Tackling Cryptic Codebases

Yam Marcovitz
Aug 31, 2022
10 min read

Say you have a task to do with an existing codebase that you just can’t figure out. You can’t understand the meaning of what needs to be done, let alone how to do it. Worse yet, you have a deadline to meet, your performance is being quantified with KPIs, and that crucial performance review is right around the corner.

Here at Apex.AI, we often deal with complex and idiosyncratic external codebases (ROS 2, intricate communication protocols, and more) as part of our job is to optimize and certify them for use in automotive software. In this post, we’ll share some tips and tricks on approaching such a codebase: a combination of mental attitudes and useful techniques. With the right approach, while you won’t necessarily become an expert overnight, you can more swiftly gain the ability to produce valuable and credible work that makes a difference. This will also form a solid foundation for building deeper expertise later on. Let’s get started!

Bridging the Conceptual Gap

Large codebases are hardly ever built just the way you’d have personally done it. Even if you knew everything about the problem domain, you’d still need to adjust to how it’s been viewed by the people who wrote the code. Of course, lacking the conceptual background will make your study a lot more difficult than it needs to be. As such, the first step we recommend is becoming acquainted with what the codebase is trying to accomplish on a conceptual level.

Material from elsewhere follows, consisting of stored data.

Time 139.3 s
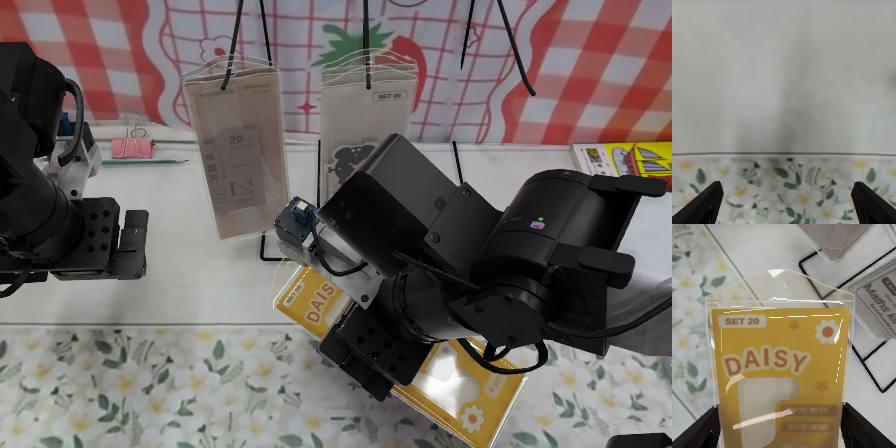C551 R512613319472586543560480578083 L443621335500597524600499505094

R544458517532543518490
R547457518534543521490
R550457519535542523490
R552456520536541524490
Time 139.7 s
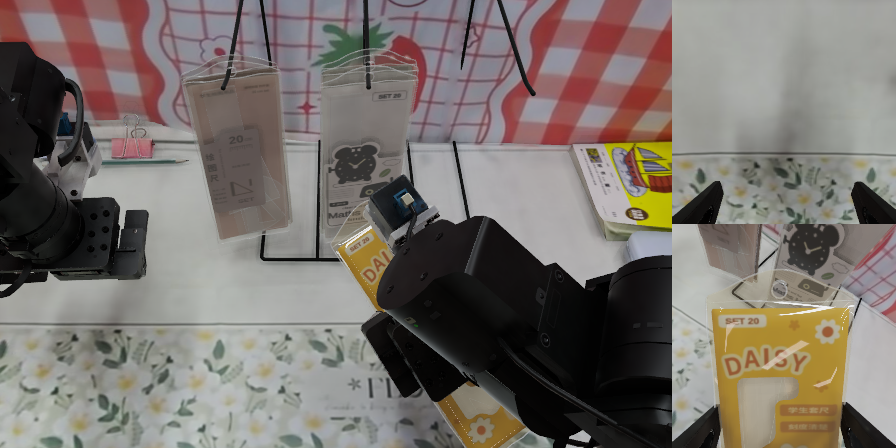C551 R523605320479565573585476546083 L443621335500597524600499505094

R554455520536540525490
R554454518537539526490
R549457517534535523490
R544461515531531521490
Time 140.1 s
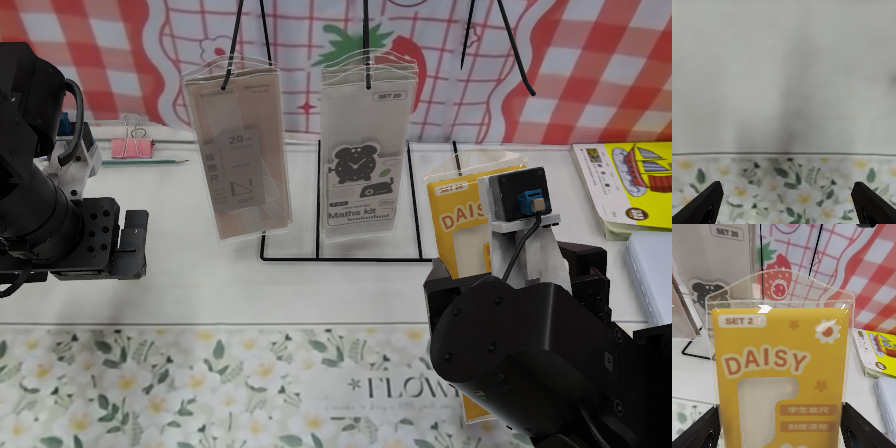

In our experience, the most interesting problems we face in our day-to-day work have already had someone look into them and share some information on the Internet in an orderly manner. You can often find introductory videos, specification sheets, RFCs, or books. Here are a few tips on how to make efficient use of each of these resources:

Videos. If you can find some 5-minute clips, start there. From there, jump straight into the hour-long presentations. This is a good way to absorb information, as watching a real person speak communicates more than the written word—it gives you a relatable sense of their mindset, and it begins to form a connection that normalizes the perceived gap between you and the rocket scientists who, you may imagine, wrote the code. Grab a drink, sit back, and relax, letting your mind soak up the information. When a new or interesting idea comes up in the presentation, you can pause the video and look it up to get more context. Open up some tabs for later reference. These are your first steps in forming an important conceptual web in which you can keep orienting yourself when you feel lost or lose track of some detail. By the time you’ve watched roughly 2-3 hours of video, you can begin to ask intelligent questions. This is a crucial milestone.
Specifications and RFCs. Normally very similar to legal documents, they’re perhaps the most boring kind of resource. However, their formality is also their strength. As you continue your research, you will have questions, and a spec will be able to give you answers you can generally rely on. If your problem domain has related spec sheets, save those and briefly skim their structure so that you get a sense of where to look for answers within them for what type of questions. Granted, in some cases, actual code goes beyond specs—and in some rogue cases even violates them—but if you do find a gap in a spec, that’s actually good for you, as it’ll provide you with a great springboard for getting personal attention from authoritative maintainers. Relevant tips on contacting authors will follow.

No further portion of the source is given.